Sean Carroll, who many of you know from Cosmic Variance, asked the following question in response to my last entry:
I’m happy to admit that I don’t know anything about “one-way functions and interactive proofs.” So, in what sense has theoretical computer science contributed more in the last 30 years to our basic understanding of the universe than particle physics or cosmology? (Despite the fact that I’m a cosmologist, I don’t doubt your statement — I’d just like to be able to explain it in public.)
I posted my response as a comment, but it’s probably better to make it an entry of its own. So:
Thanks for your question!
Of course I was joking when I mentioned “objective standards” for ranking scientific fields. Depending on which questions keep you up at night, different parts of “humankind’s basic picture of the universe” will seem larger or smaller. (To say that, of course, is not to suggest any relativism about the picture itself.)
What I can do, though, is to tell you why — by my own subjective standards — the contributions of theoretical computer science over the last 30 years rival those of theoretical physics or any other field I know about. Of course, people will say I only think that because I’m a theoretical computer scientist, but that gets the causal arrow wrong: I became a theoretical computer scientist because, as a teenager, I thought it!
It’s probably best to start with some examples.
- We now know that, if an alien with enormous computational powers came to Earth, it could prove to us whether White or Black has the winning strategy in chess. To be convinced of the proof, we would not have to trust the alien or its exotic technology, and we would not have to spend billions of years analyzing one move sequence after another. We’d simply have to engage in a short conversation with the alien about the sums of certain polynomials over finite fields.
- There’s a finite (and not unimaginably-large) set of boxes, such that if we knew how to pack those boxes into the trunk of your car, then we’d also know a proof of the Riemann Hypothesis. Indeed, every formal proof of the Riemann Hypothesis with at most (say) a million symbols corresponds to some way of packing the boxes into your trunk, and vice versa. Furthermore, a list of the boxes and their dimensions can be feasibly written down.
- Supposing you do prove the Riemann Hypothesis, it’s possible to convince someone of that fact, without revealing anything other than the fact that you proved it. It’s also possible to write the proof down in such a way that someone else could verify it, with very high confidence, having only seen 10 or 20 bits of the proof.

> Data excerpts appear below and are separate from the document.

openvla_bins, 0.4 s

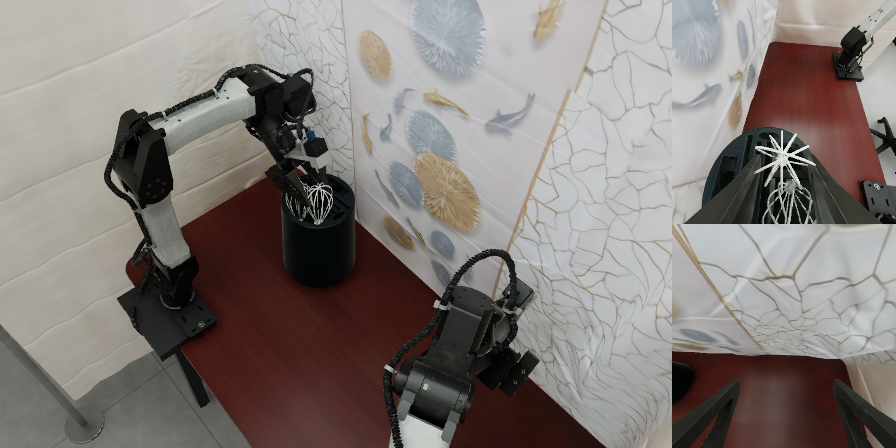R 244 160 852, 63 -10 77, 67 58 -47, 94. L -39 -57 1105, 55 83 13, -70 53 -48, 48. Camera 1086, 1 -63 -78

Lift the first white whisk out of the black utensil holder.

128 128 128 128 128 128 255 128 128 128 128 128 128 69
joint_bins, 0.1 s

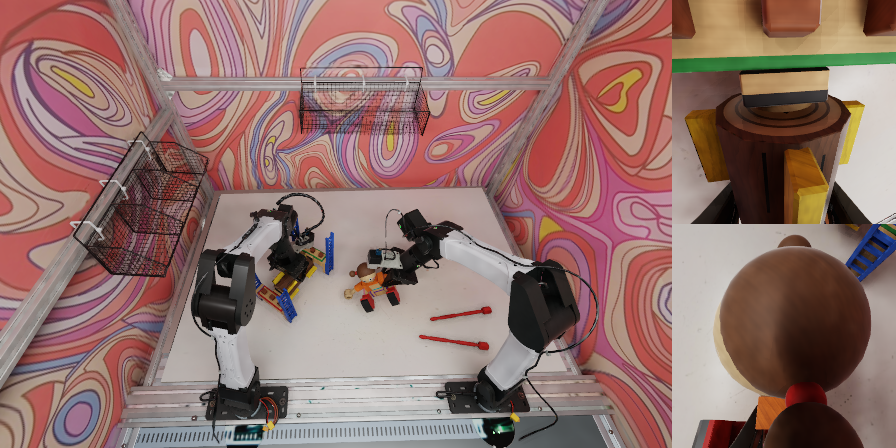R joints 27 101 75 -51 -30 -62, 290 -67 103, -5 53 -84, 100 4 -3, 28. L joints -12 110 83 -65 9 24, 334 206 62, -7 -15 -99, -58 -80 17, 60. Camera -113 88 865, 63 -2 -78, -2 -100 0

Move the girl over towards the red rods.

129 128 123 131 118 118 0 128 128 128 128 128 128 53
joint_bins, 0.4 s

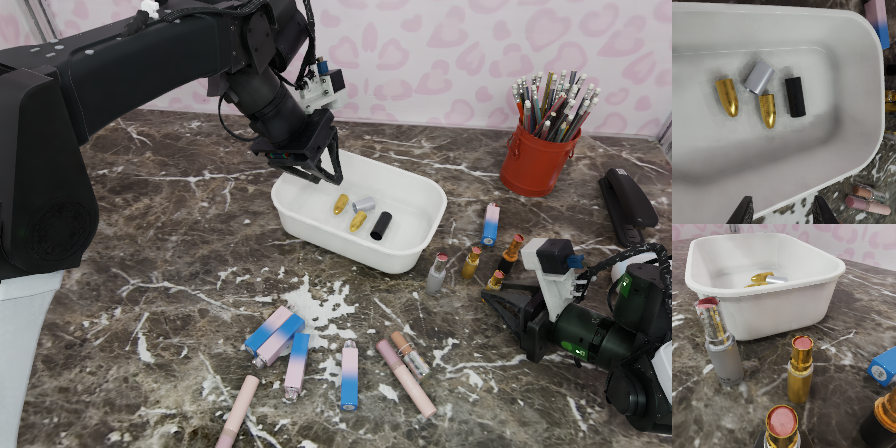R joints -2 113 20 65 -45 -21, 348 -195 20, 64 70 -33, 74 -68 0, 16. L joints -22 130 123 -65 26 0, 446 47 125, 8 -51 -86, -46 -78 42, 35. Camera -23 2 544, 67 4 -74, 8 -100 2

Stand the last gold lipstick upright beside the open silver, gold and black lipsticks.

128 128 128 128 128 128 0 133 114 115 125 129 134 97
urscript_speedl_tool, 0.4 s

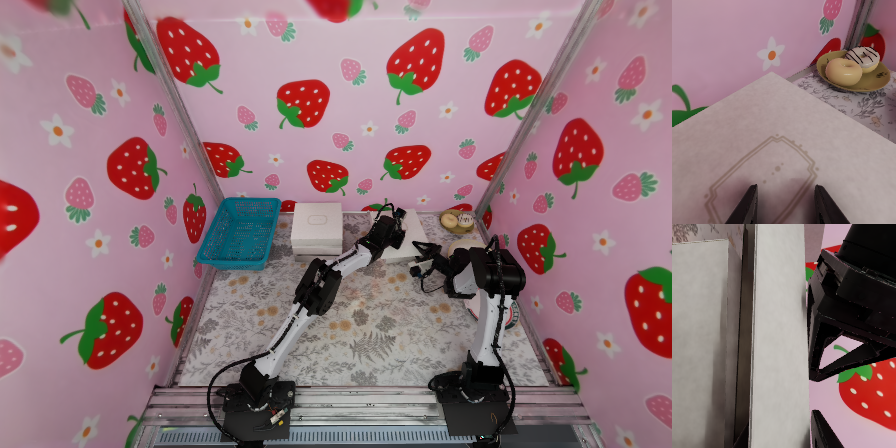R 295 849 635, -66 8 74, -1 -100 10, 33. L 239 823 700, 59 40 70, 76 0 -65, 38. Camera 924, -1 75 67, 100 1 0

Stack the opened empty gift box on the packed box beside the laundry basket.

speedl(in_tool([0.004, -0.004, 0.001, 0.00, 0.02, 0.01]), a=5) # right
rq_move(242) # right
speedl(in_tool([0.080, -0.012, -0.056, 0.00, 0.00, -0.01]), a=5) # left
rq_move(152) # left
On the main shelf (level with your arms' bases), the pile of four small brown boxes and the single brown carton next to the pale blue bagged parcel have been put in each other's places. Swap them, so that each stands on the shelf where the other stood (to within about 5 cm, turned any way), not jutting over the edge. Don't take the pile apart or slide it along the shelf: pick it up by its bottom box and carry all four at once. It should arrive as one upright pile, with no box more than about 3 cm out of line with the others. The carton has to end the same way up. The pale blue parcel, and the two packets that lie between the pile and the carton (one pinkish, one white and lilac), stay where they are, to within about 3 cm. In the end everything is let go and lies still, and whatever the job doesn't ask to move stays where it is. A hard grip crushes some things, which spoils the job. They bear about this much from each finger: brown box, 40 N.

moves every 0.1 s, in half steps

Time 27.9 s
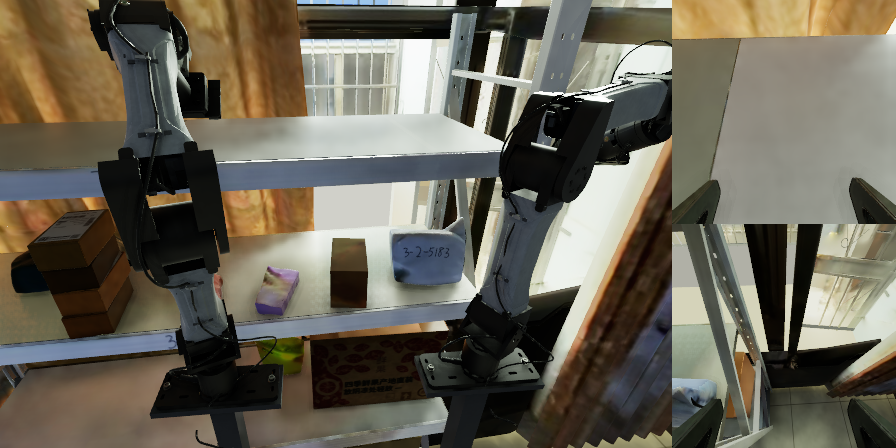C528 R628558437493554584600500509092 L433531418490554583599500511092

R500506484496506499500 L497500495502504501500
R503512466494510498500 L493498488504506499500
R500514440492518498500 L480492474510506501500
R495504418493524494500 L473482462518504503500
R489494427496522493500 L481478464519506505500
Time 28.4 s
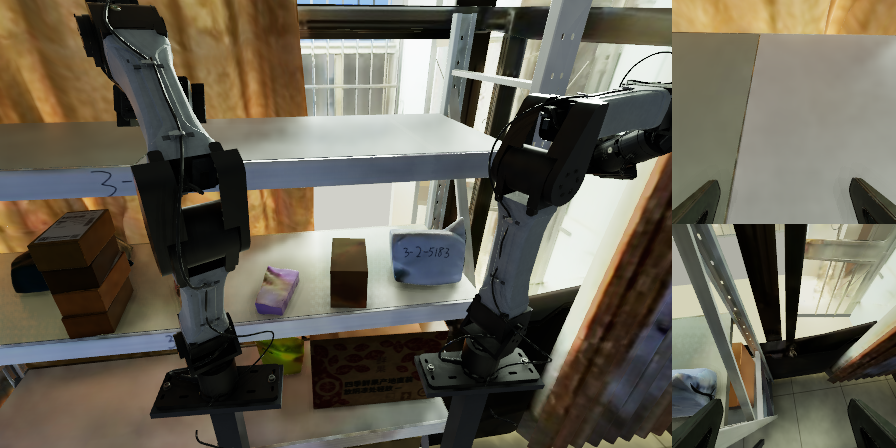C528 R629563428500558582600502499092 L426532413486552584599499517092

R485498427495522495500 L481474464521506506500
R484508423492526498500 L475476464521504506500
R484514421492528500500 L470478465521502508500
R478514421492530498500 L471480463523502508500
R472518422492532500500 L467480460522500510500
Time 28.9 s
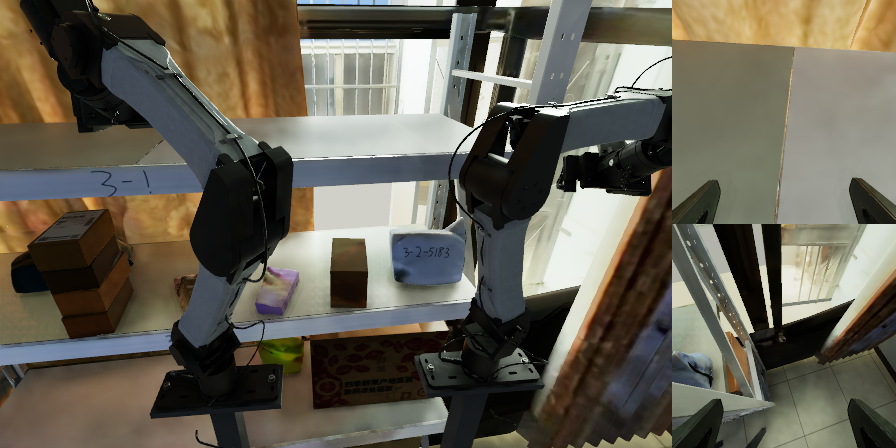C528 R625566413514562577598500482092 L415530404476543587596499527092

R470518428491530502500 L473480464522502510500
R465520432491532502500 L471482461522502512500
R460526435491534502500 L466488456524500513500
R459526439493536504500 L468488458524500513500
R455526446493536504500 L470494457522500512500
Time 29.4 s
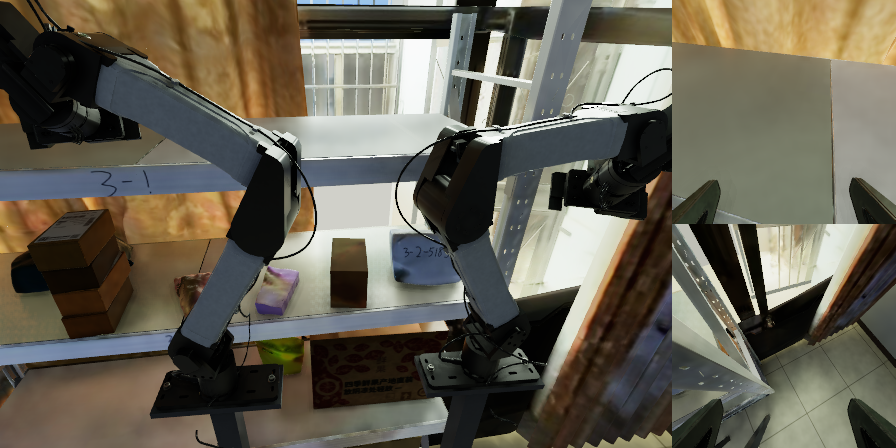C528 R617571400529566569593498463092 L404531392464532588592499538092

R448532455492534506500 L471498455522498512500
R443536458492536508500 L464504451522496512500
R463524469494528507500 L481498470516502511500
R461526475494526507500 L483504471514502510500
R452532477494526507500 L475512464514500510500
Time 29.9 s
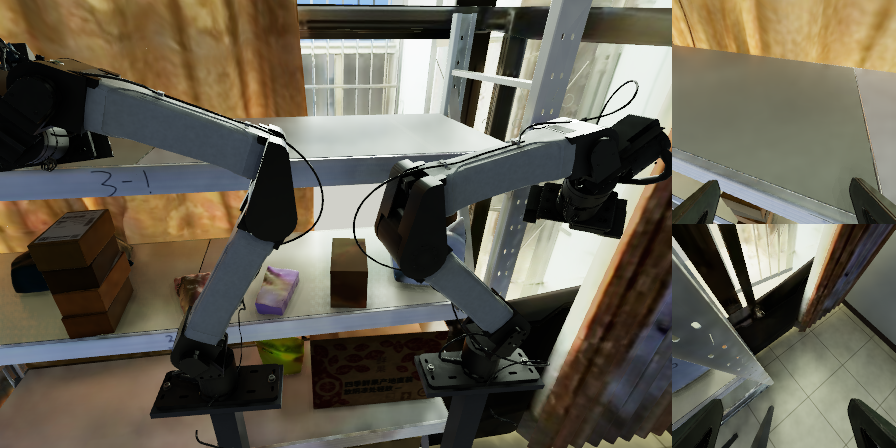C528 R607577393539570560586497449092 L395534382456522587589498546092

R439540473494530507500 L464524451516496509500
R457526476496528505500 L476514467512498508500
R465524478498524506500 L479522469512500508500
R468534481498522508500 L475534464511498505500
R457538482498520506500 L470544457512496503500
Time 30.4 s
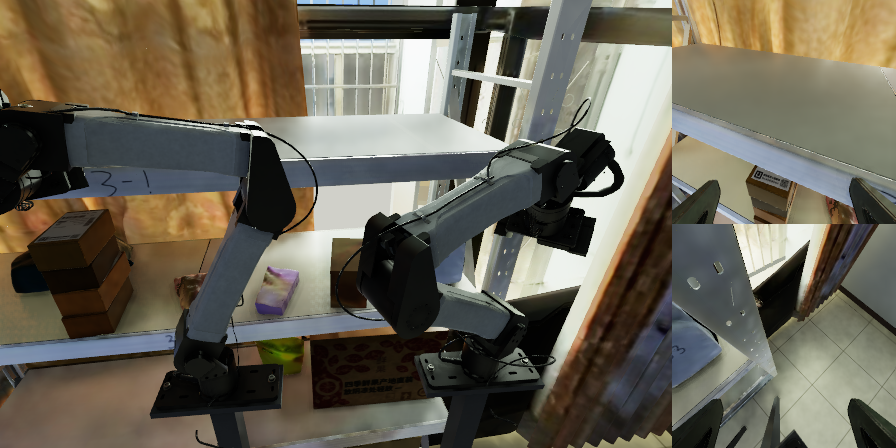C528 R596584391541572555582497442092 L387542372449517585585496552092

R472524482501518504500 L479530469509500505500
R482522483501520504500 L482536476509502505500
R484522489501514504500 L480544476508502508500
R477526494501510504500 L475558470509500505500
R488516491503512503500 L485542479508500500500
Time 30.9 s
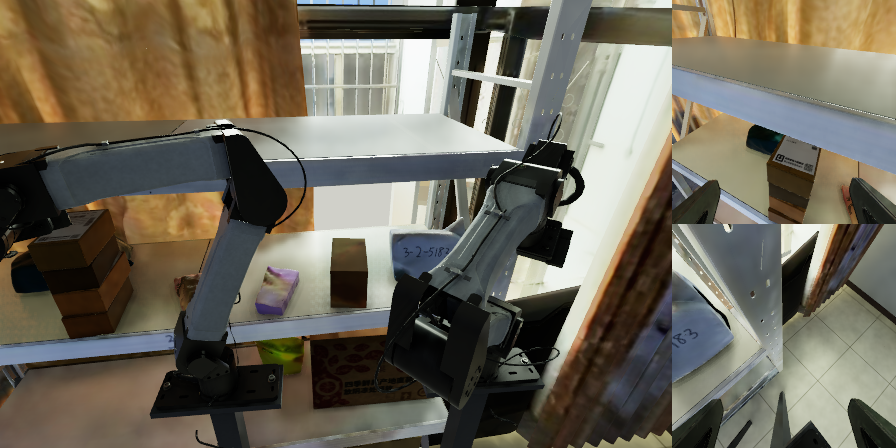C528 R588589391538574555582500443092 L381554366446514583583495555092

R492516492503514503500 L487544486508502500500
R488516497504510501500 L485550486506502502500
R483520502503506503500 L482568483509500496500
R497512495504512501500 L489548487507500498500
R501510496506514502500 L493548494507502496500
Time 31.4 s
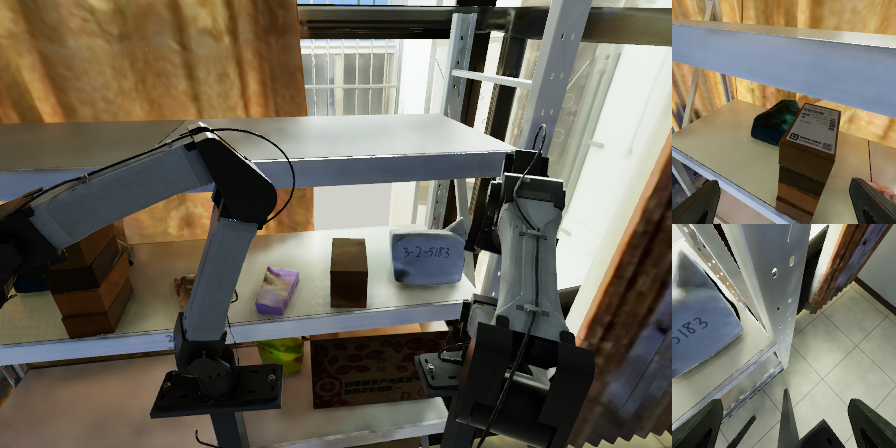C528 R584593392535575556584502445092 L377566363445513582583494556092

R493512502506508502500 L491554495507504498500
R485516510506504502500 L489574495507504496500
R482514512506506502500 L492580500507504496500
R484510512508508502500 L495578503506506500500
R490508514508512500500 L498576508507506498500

- If every second or so your computer’s memory were wiped completely clean, except for the input data; the clock; a static, unchanging program; and a counter that could only be set to 1, 2, 3, 4, or 5, it would still be possible (given enough time) to carry out an arbitrarily long computation — just as if the memory weren’t being wiped clean each second. This is almost certainly not true if the counter could only be set to 1, 2, 3, or 4. The reason 5 is special here is pretty much the same reason it’s special in Galois’ proof of the unsolvability of the quintic equation.
- It would be great to prove that RSA is unbreakable by classical computers. But every known technique for proving that would, if it worked, simultaneously give an algorithm for breaking RSA! For example, if you proved that RSA with an n-bit key took n5 steps to break, you would’ve discovered an algorithm for breaking it in 2n^1/5 steps. If you proved that RSA took 2n^1/3 steps to break, you would’ve discovered an algorithm for breaking it in n(log n)^2 steps. As you show the problem to be harder, you simultaneously show it to be easier.
Alright, let me stop before I get carried away. The examples I’ve listed (and hundreds more like them) are not exactly discoveries about physics, but they don’t have the flavor of pure math either. And even if they have some practical implications for computing (which they do), they certainly don’t have the flavor of nitty-gritty software engineering.
So what are they then? Maybe it’s helpful to think of them as “quantitative epistemology”: discoveries about the capacities of finite beings like ourselves to learn mathematical truths. On this view, the theoretical computer scientist is basically a mathematical logician on a safari to the physical world: someone who tries to understand the universe by asking what sorts of mathematical questions can and can’t be answered within it. Not whether the universe is a computer, but what kind of computer it is! Naturally, this approach to understanding the world tends to appeal most to people for whom math (and especially discrete math) is reasonably clear, whereas physics is extremely mysterious.
In my opinion, one of the biggest challenges for our time is to integrate the enormous body of knowledge in theoretical computer science (or quantitative epistemology, or whatever you want to call it) with the rest of what we know about the universe. In the past, the logical safari mostly stayed comfortably within 19th-century physics; now it’s time to venture out into the early 20th century. Indeed, that’s exactly why I chose to work on quantum computing: not because I want to build quantum computers (though I wouldn’t mind that), but because I want to know what a universe that allows quantum computers is like.
Incidentally, it’s also why I try hard to keep up with your field. If I’m not mistaken, less than a decade ago cosmologists made an enormous discovery about the capacity of finite beings to learn mathematical truths: namely, that no computation carried out in the physical world can ever involve more than 1/Λ ~ 10122 bits.